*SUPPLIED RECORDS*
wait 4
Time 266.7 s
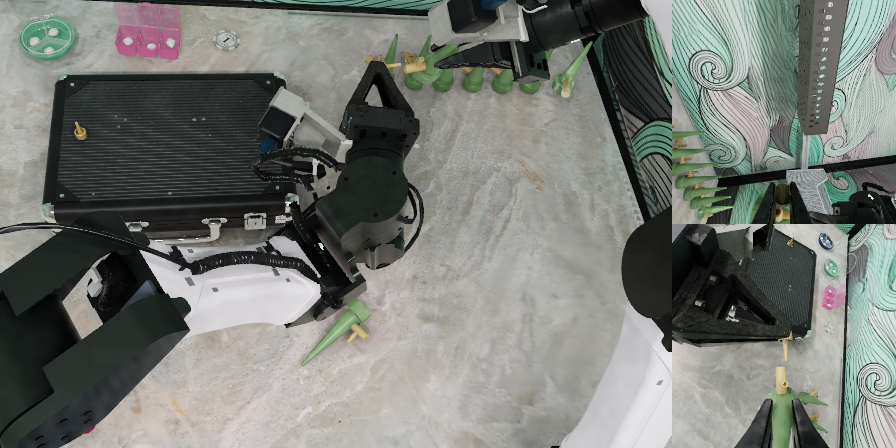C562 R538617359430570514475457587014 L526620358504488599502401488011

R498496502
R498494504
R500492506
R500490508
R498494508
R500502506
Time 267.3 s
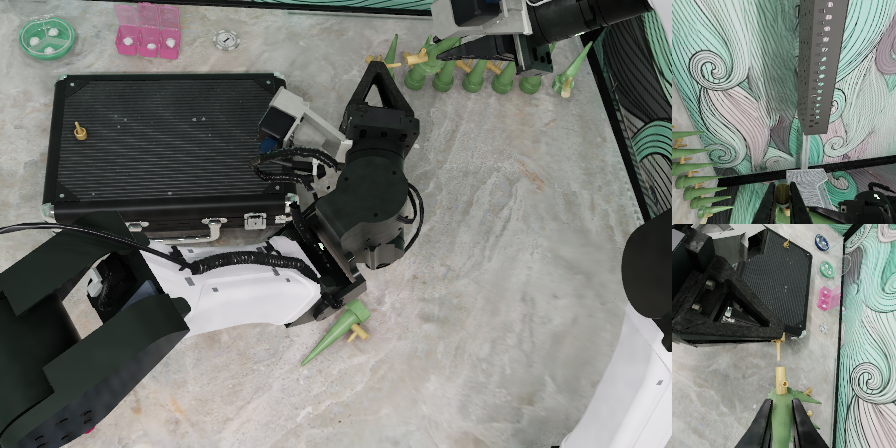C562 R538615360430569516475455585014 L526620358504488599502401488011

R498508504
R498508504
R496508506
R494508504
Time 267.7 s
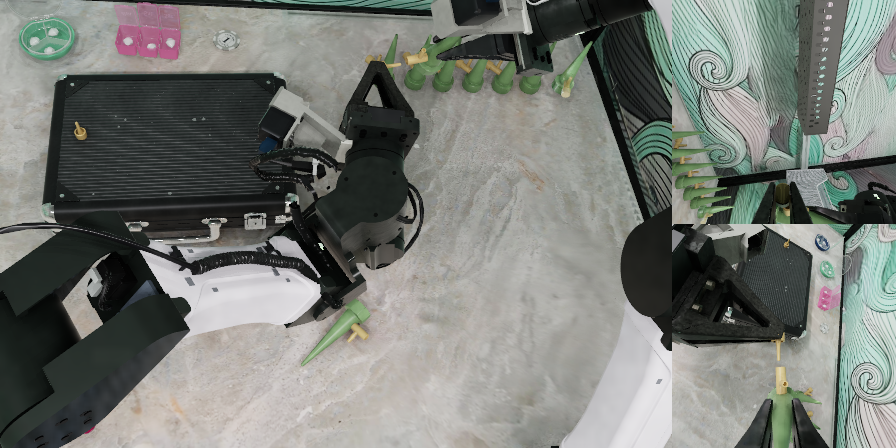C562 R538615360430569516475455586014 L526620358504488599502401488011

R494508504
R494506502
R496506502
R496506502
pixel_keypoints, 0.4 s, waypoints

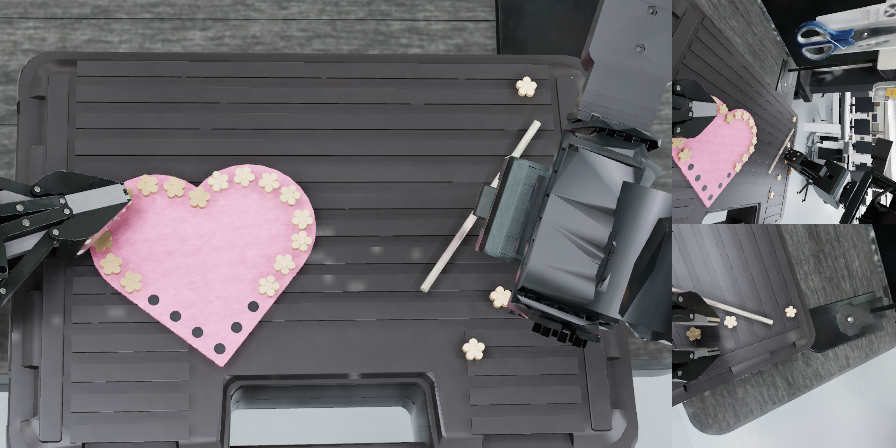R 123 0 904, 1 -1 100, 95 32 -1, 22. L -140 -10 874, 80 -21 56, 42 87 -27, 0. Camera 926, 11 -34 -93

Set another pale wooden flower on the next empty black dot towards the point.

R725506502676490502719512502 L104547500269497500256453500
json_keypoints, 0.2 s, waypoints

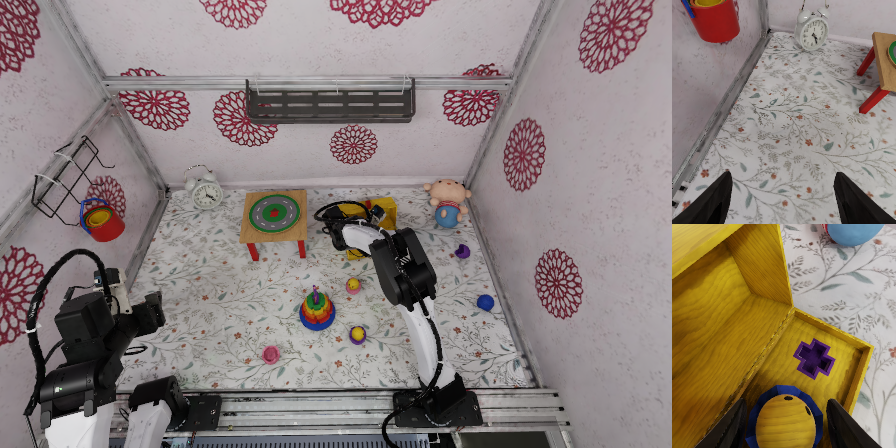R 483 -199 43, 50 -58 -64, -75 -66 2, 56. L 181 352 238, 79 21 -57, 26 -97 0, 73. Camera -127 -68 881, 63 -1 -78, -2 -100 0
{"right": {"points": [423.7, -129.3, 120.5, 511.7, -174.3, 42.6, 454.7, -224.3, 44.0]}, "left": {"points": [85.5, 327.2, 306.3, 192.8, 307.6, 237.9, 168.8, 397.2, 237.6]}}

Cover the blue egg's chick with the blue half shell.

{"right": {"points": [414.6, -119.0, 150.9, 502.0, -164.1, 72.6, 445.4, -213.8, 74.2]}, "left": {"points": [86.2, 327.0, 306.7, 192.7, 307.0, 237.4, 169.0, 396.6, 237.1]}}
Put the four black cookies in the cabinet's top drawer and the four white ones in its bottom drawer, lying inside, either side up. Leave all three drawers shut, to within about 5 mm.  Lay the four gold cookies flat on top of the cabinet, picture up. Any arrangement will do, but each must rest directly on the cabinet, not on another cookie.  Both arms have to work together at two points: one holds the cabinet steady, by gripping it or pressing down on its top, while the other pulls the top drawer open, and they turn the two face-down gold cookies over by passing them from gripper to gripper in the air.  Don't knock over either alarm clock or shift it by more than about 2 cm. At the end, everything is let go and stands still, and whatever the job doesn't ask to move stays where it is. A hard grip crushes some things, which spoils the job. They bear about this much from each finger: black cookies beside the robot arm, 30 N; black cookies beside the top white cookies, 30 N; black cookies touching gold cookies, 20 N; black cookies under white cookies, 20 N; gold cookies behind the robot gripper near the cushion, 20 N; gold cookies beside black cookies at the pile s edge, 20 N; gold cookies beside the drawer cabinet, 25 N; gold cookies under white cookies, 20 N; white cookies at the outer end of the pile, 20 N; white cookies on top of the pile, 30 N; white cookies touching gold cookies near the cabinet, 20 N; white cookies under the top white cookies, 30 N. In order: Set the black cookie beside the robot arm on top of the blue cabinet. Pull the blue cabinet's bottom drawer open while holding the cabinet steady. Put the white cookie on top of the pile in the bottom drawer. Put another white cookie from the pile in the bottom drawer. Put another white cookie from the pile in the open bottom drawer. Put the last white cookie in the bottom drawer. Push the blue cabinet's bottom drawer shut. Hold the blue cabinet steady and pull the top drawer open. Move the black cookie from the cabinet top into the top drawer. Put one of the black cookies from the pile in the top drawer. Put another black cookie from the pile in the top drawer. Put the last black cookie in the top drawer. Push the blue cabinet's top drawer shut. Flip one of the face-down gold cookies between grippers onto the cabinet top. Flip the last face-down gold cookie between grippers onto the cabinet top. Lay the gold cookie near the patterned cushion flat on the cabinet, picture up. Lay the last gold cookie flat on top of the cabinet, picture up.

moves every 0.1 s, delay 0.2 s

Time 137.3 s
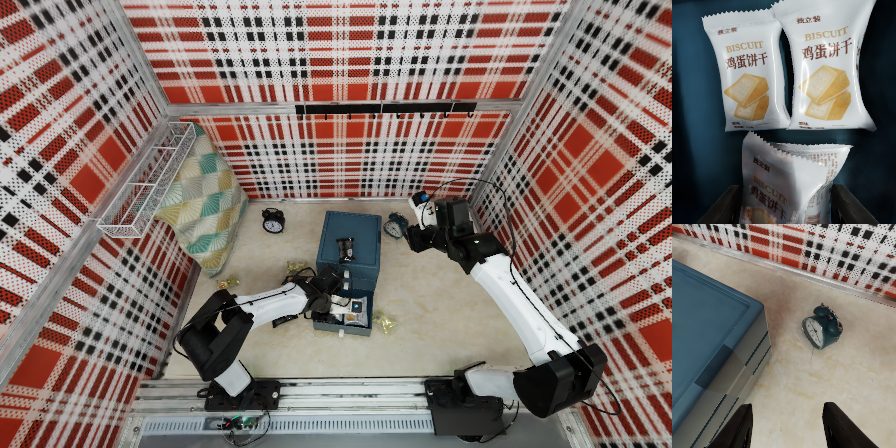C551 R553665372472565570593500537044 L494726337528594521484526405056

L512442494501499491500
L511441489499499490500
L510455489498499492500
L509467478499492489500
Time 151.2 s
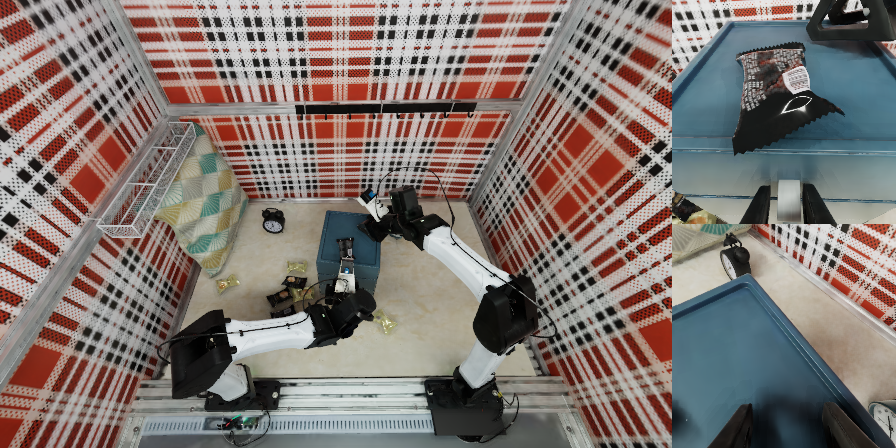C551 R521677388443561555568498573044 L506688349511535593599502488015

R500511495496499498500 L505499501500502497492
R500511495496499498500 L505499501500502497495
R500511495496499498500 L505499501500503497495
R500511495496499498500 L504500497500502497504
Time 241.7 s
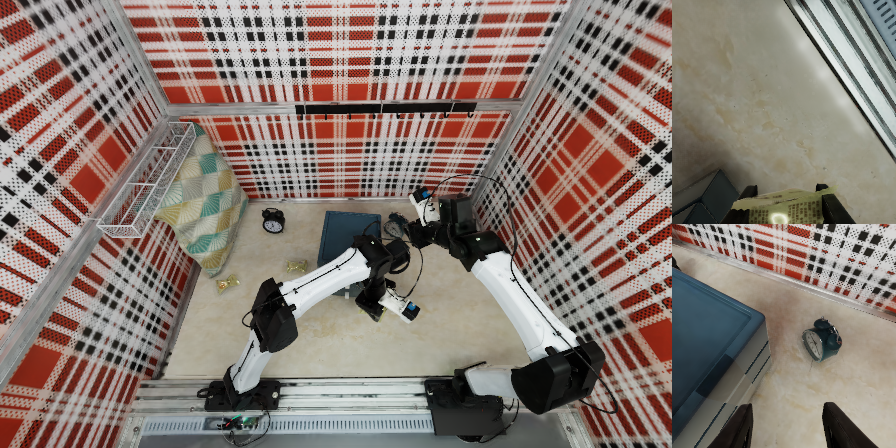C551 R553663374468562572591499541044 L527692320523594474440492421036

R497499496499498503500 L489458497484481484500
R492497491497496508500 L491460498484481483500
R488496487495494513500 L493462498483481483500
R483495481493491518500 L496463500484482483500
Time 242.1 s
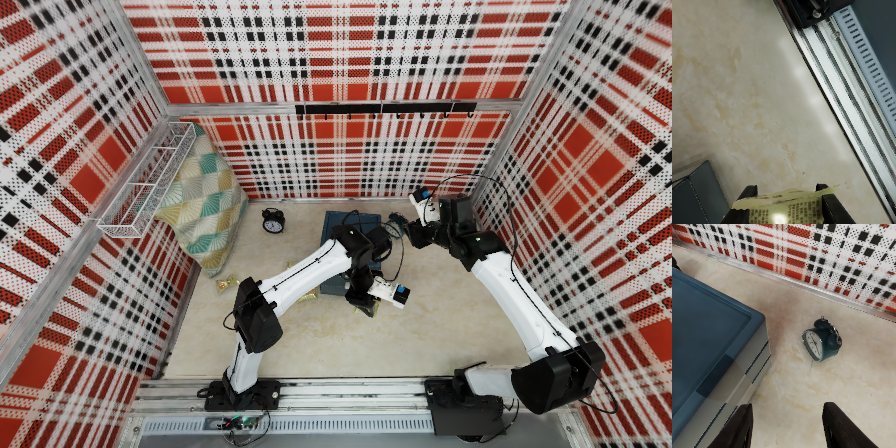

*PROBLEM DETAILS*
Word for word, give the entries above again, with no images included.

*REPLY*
wait 4
Time 266.7 s
C562 R538617359430570514475457587014 L526620358504488599502401488011

R498496502
R498494504
R500492506
R500490508
R498494508
R500502506
Time 267.3 s
C562 R538615360430569516475455585014 L526620358504488599502401488011

R498508504
R498508504
R496508506
R494508504
Time 267.7 s
C562 R538615360430569516475455586014 L526620358504488599502401488011

R494508504
R494506502
R496506502
R496506502
pixel_keypoints, 0.4 s, waypoints

R 123 0 904, 1 -1 100, 95 32 -1, 22. L -140 -10 874, 80 -21 56, 42 87 -27, 0. Camera 926, 11 -34 -93

Set another pale wooden flower on the next empty black dot towards the point.

R725506502676490502719512502 L104547500269497500256453500
json_keypoints, 0.2 s, waypoints

R 483 -199 43, 50 -58 -64, -75 -66 2, 56. L 181 352 238, 79 21 -57, 26 -97 0, 73. Camera -127 -68 881, 63 -1 -78, -2 -100 0
{"right": {"points": [423.7, -129.3, 120.5, 511.7, -174.3, 42.6, 454.7, -224.3, 44.0]}, "left": {"points": [85.5, 327.2, 306.3, 192.8, 307.6, 237.9, 168.8, 397.2, 237.6]}}

Cover the blue egg's chick with the blue half shell.

{"right": {"points": [414.6, -119.0, 150.9, 502.0, -164.1, 72.6, 445.4, -213.8, 74.2]}, "left": {"points": [86.2, 327.0, 306.7, 192.7, 307.0, 237.4, 169.0, 396.6, 237.1]}}
Put the four black cookies in the cabinet's top drawer and the four white ones in its bottom drawer, lying inside, either side up. Leave all three drawers shut, to within about 5 mm.  Lay the four gold cookies flat on top of the cabinet, picture up. Any arrangement will do, but each must rest directly on the cabinet, not on another cookie.  Both arms have to work together at two points: one holds the cabinet steady, by gripping it or pressing down on its top, while the other pulls the top drawer open, and they turn the two face-down gold cookies over by passing them from gripper to gripper in the air.  Don't knock over either alarm clock or shift it by more than about 2 cm. At the end, everything is let go and stands still, and whatever the job doesn't ask to move stays where it is. A hard grip crushes some things, which spoils the job. They bear about this much from each finger: black cookies beside the robot arm, 30 N; black cookies beside the top white cookies, 30 N; black cookies touching gold cookies, 20 N; black cookies under white cookies, 20 N; gold cookies behind the robot gripper near the cushion, 20 N; gold cookies beside black cookies at the pile s edge, 20 N; gold cookies beside the drawer cabinet, 25 N; gold cookies under white cookies, 20 N; white cookies at the outer end of the pile, 20 N; white cookies on top of the pile, 30 N; white cookies touching gold cookies near the cabinet, 20 N; white cookies under the top white cookies, 30 N. In order: Set the black cookie beside the robot arm on top of the blue cabinet. Pull the blue cabinet's bottom drawer open while holding the cabinet steady. Put the white cookie on top of the pile in the bottom drawer. Put another white cookie from the pile in the bottom drawer. Put another white cookie from the pile in the open bottom drawer. Put the last white cookie in the bottom drawer. Push the blue cabinet's bottom drawer shut. Hold the blue cabinet steady and pull the top drawer open. Move the black cookie from the cabinet top into the top drawer. Put one of the black cookies from the pile in the top drawer. Put another black cookie from the pile in the top drawer. Put the last black cookie in the top drawer. Push the blue cabinet's top drawer shut. Flip one of the face-down gold cookies between grippers onto the cabinet top. Flip the last face-down gold cookie between grippers onto the cabinet top. Lay the gold cookie near the patterned cushion flat on the cabinet, picture up. Lay the last gold cookie flat on top of the cabinet, picture up.

moves every 0.1 s, delay 0.2 s

Time 137.3 s
C551 R553665372472565570593500537044 L494726337528594521484526405056

L512442494501499491500
L511441489499499490500
L510455489498499492500
L509467478499492489500
Time 151.2 s
C551 R521677388443561555568498573044 L506688349511535593599502488015

R500511495496499498500 L505499501500502497492
R500511495496499498500 L505499501500502497495
R500511495496499498500 L505499501500503497495
R500511495496499498500 L504500497500502497504
Time 241.7 s
C551 R553663374468562572591499541044 L527692320523594474440492421036

R497499496499498503500 L489458497484481484500
R492497491497496508500 L491460498484481483500
R488496487495494513500 L493462498483481483500
R483495481493491518500 L496463500484482483500
Time 242.1 s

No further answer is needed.